Mountain Biking

Bend’s Massimo Larsen has become a top local mountain biker, just like his late father, Steve Larsen – Bend Bulletin

Most of Massimo Larsen’s memories of his father are related to cycling.

That should come as no surprise, as Steve Larsen was a renowned cyclist from Bend and one of the most decorated endurance athletes to ever call Central Oregon home.

Before his tragic, stunning death from a heart attack 10 years ago at just 39, Steve Larsen was believed to be the only American ever to compete in world championships in the six disciplines of road cycling, mountain biking, track cycling, cyclocross, road triathlon and off-road triathlon.

Massimo, who was just 11 when his father died and is now 21, recalls mountain biking with his father at Phil’s Trail and traveling with him when he competed in the Sea Otter Classic bike race in Monterey, California.

“He definitely had a big influence on racing and my love for cycling,” Massimo says of his father. “That’s definitely a big reason why I got into it. Those are probably my best memories, just going to races and seeing all the people he had an impact on. When you’re a kid it’s hard to connect that your dad is a big deal until you go there and see. That was definitely cool.”

Mountain bike racing is a big part of Massimo’s life, but he says he has no plans to make a career of it. The 2016 graduate of Bend’s Summit High School is a senior-to-be at the University of California, Berkeley, majoring in nuclear engineering with plans to earn a doctorate.

He returned to Bend in May after completing his junior year at Cal and promptly won the 28-mile Sisters Stampede mountain bike race.

“I was pretty surprised by that,” Larsen says. “This is my first year racing cross-country since I was 10 or so. I just got a bike in March and I’ve been racing. It’s been going well for the most part. I just race for fun and I enjoy it. Cycling is my passion, but it’s not my career choice.”

Carrie Larsen, Steve’s widow and Massimo’s mother, says that Massimo took a break from anything competitive during middle school but got back into mountain biking a few years ago when he went with some friends to the Lair dirt jump area in Bend. He got into downhill mountain biking and then this year began racing cross-country again.

It all started with his father.

“They spent lots of time out there (on the trails),” Carrie Larsen says. “We had a tandem mountain bike and he (Steve) would put Massi on the back and go ride around Phil’s (Trail) with him. He just kind of instilled a strong work ethic. I think (Massimo) has great memories.”
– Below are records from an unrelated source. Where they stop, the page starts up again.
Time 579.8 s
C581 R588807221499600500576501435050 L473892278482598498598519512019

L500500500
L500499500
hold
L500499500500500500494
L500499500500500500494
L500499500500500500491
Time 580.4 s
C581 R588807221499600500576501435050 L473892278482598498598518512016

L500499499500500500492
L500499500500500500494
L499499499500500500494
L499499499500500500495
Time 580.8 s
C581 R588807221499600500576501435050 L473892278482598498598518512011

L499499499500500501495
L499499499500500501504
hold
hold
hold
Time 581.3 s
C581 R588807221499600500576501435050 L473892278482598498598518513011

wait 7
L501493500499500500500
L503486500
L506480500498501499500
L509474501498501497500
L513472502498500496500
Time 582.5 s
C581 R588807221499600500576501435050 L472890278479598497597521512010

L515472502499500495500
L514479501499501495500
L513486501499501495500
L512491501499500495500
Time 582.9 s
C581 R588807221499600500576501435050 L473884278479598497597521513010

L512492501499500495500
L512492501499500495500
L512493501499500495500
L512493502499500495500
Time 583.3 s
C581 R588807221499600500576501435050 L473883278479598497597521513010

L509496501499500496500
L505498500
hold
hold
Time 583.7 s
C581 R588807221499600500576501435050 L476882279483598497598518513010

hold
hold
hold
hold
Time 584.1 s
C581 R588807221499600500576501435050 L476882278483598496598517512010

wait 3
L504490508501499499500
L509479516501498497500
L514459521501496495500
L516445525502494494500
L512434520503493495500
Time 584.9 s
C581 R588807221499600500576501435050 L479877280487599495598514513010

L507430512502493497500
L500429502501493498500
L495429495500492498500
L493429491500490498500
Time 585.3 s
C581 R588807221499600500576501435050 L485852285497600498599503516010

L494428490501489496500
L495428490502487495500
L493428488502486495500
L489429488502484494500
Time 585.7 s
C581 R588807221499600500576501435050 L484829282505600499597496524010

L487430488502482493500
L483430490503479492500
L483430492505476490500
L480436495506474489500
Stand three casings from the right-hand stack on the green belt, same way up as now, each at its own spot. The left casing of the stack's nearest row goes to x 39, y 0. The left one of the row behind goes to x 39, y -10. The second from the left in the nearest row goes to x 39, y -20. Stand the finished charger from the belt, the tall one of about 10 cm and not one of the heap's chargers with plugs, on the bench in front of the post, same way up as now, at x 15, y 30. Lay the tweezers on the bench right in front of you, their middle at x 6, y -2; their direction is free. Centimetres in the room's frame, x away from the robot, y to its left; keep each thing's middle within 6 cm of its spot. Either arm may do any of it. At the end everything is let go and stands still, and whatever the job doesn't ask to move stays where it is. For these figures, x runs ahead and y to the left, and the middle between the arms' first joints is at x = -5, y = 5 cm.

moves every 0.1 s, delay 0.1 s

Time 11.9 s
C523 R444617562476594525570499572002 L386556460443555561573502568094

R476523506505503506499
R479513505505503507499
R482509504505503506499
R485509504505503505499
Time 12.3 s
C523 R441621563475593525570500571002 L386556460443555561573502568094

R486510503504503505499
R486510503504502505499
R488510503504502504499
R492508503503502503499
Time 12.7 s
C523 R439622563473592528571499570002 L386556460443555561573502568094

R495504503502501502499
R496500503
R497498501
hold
Massimo has an older sister, and his three younger brothers — Gunnar, 14, and 12-year-old twins Matteo and Marco — are also into downhill mountain biking.

Raised in Davis, California, Steve Larsen competed in his first bike race when he was 14 and was mentored by three-time Tour de France champion Greg LeMond. He started his professional cycling career as a road cyclist, racing on the Motorola team in the early 1990s alongside teammate Lance Armstrong.

Larsen switched to mountain biking and won the national cross-country mountain bike championship in 1997 and again in 2000. In 2001 he took up triathlon and qualified for the Ironman world championships in his first attempt.

He was semiretired from competitive endurance sports and selling commercial real estate in Bend when he collapsed during a group training session at Cascade Middle School on May 19, 2009. He died of what the medical examiner called sudden cardiac arrest.

“I don’t remember a whole lot,” Massimo says of his father’s death, which shocked the local endurance sports community. “It was obviously tough and pretty weird.”

Steve Larsen’s memory has lived on and will continue to do so at the Steve Larsen Trailhead at Wanoga Sno-park and the Steve Larsen Trail, a 21⁄2-mile path in the Wanoga network of singletrack west of Bend.

The Central Oregon Trail Alliance and many of Steve’s friends and family, including Massimo, got together to build the trail a couple of years afters his death.

“It’s cool to see the impact he had on the community here,” Massimo says of his father. “And I like riding the trail. When you see the Steve Larsen Trail, it’s hard to not think of your dad.”